Though it seems strange now, there was once a time when the payment of decent salaries to politicians was a great left-wing cause, writes Fintan O'Toole
In 1839, the pioneering democrats of the Chartist movement demanded, among other things, that members of parliament be paid the handsome sum of £500 a year each. A good wage was seen as a crucial step in breaking the monopoly of the rich. In an age when parliamentarians were not paid, it was impossible for a working man (women, of course, were another matter altogether) to go into full-time politics. Likewise, decent salaries for ministers were seen as a safeguard against corruption - politicians who were better paid than the average worker wouldn't have to worry about domestic security, and wouldn't be tempted to take bribes.
There's still supposed to be some element of this argument in the justification for the increasingly lavish sums we pay our politicians. But none of it is vaguely credible any more. Politics has become a career in itself. Instead of making it possible for ordinary workers to enter politics, the salaries have created an increasing distance between the experiences of ordinary workers and those of successful career politicians. And as for high salaries ensuring that ministers don't feel the need to accept cash from private individuals, we know how well that's worked. We now have an official political standard in which, as the Taoiseach has shown, it is perfectly acceptable for ministers to accept dig-outs from both public and private sources.

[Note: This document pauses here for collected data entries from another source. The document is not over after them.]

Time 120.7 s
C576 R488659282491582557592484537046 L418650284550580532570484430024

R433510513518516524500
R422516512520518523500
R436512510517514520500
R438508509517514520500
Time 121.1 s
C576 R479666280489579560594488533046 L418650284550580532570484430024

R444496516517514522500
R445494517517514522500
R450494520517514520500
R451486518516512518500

So why do we pay them so much? When the rest of us are getting 3 per cent last year and 2 per cent this year under the Towards 2016 deal, why are our Ministers getting increases of between 12 and 16 per cent on top of salaries that are already among the highest in the democratic world? The Review Body on Higher Remuneration, whose report was unsurprisingly accepted by the Cabinet last week, gives us some reasons, but they are astonishingly bad ones. It asks us, essentially, to feel sorry for the Ministers, whose salaries, it says, "provide inadequate compensation for the workloads borne by them". We are, it seems, expected to congratulate the review body on its restraint in increasing ministerial salaries merely by between €25,000 and €38,000 - the latter figure itself higher than the average industrial wage. The increases are higher than the entire wages of a team leader in a call centre in Limerick (€17,000-€22,000), and roughly equal to the salary of a software developer, a lab technician or a retail store manager. An IT director earns about €100,000 a year; a sales or marketing director about €95,000; a production supervisor about €40,000.

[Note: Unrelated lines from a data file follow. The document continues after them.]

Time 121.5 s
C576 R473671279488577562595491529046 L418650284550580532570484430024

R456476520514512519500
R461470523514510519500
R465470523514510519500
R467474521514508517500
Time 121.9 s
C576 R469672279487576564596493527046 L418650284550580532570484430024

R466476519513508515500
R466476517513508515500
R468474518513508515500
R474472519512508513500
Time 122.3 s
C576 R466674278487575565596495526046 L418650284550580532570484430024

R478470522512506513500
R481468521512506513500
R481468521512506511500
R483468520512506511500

Ministers are to earn between €240,000 and €310,000. Do they really work six times harder than a supervisor in a factory? In justifying these salaries, the review body leans on one factor - levels of accountability that are, allegedly, "unique". "Apart from their accountability to the Oireachtas, they have an accountability to the electorate which entails standing for election at regular intervals in their capacity as members of the Dáil or Seanad."
This is pure, premium quality, grade A, sun-dried, oak-matured baloney. The electorate does not choose ministers, and has no way of knowing who will be in the Cabinet. And if accountability to parliament is what determines pay rates, our Ministers should be among the worst, rather than the best, paid politicians in the world. The level of accountability for Ministers is indeed unique - there is no other walk of life in which senior managers have to answer for so little.

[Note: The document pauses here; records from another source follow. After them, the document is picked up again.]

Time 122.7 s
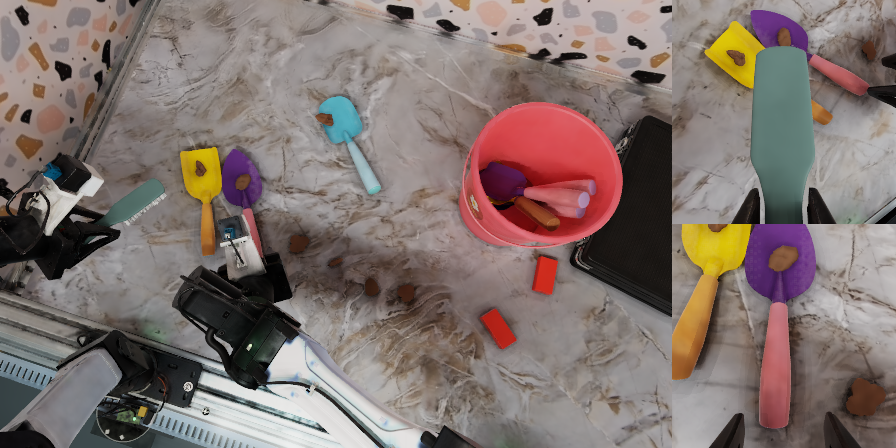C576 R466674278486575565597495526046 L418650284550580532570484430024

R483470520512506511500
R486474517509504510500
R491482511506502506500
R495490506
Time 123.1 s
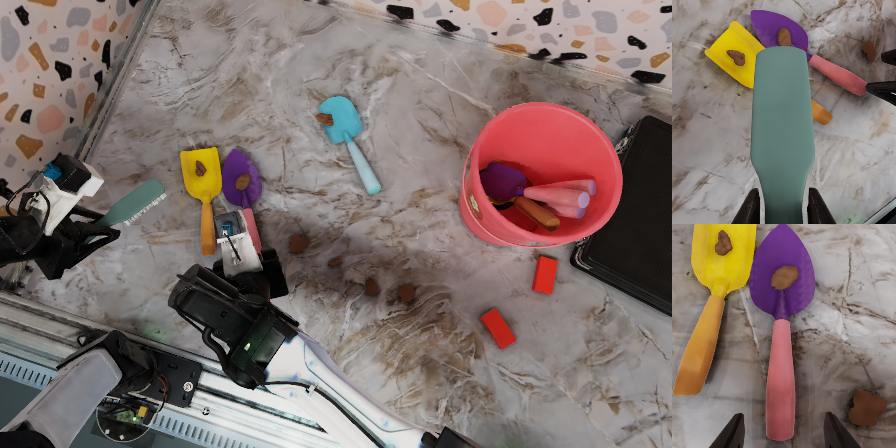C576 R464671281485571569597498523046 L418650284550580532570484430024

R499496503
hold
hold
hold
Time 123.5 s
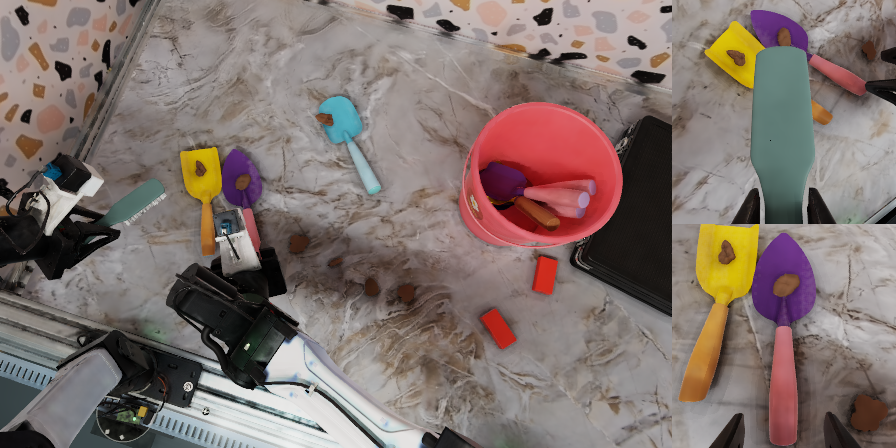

How has Martin Cullen accounted for his decision to spend €60 million of our money on unusable voting machines that are still costing €700,000 a year in storage and insurance? (The Taoiseach told the Dáil that "any waste of money on the voting system lies at the Opposition's door", so perhaps Cullen's salary should be paid to the Opposition.) How come Micheál Martin could tell us that, as minister for health, he "does not bear any responsibility" for the nursing home charges debacle? Who was responsible for the disastrous over-runs on the PPARs health computing system? (The Taoiseach told the Dáil that it was the Health Service Executive's national director of services, who presumably should be getting a chunk of Bertie's salary.)
Who was accountable when the public roads programme, which was supposed to cost €5 billion, ended up costing €20 billion? Who accounts for the scandal of some kids ending up in classes of 40? Not Mary Hanafin, who told the Dáil: "That is not my fault". Who is responsible for the loss of the Aer Lingus service between Shannon and Heathrow? Not Noel Dempsey, whose department didn't even tell him about it.
Giving this lot massive pay increases because they are so accountable is like paying your cat because its barking frightens the robbers away. The effect will be to make them even more smug, more detached, more arrogant and even less accountable. And presumably, given the inverse logic of the review body, that will entitle them to more money.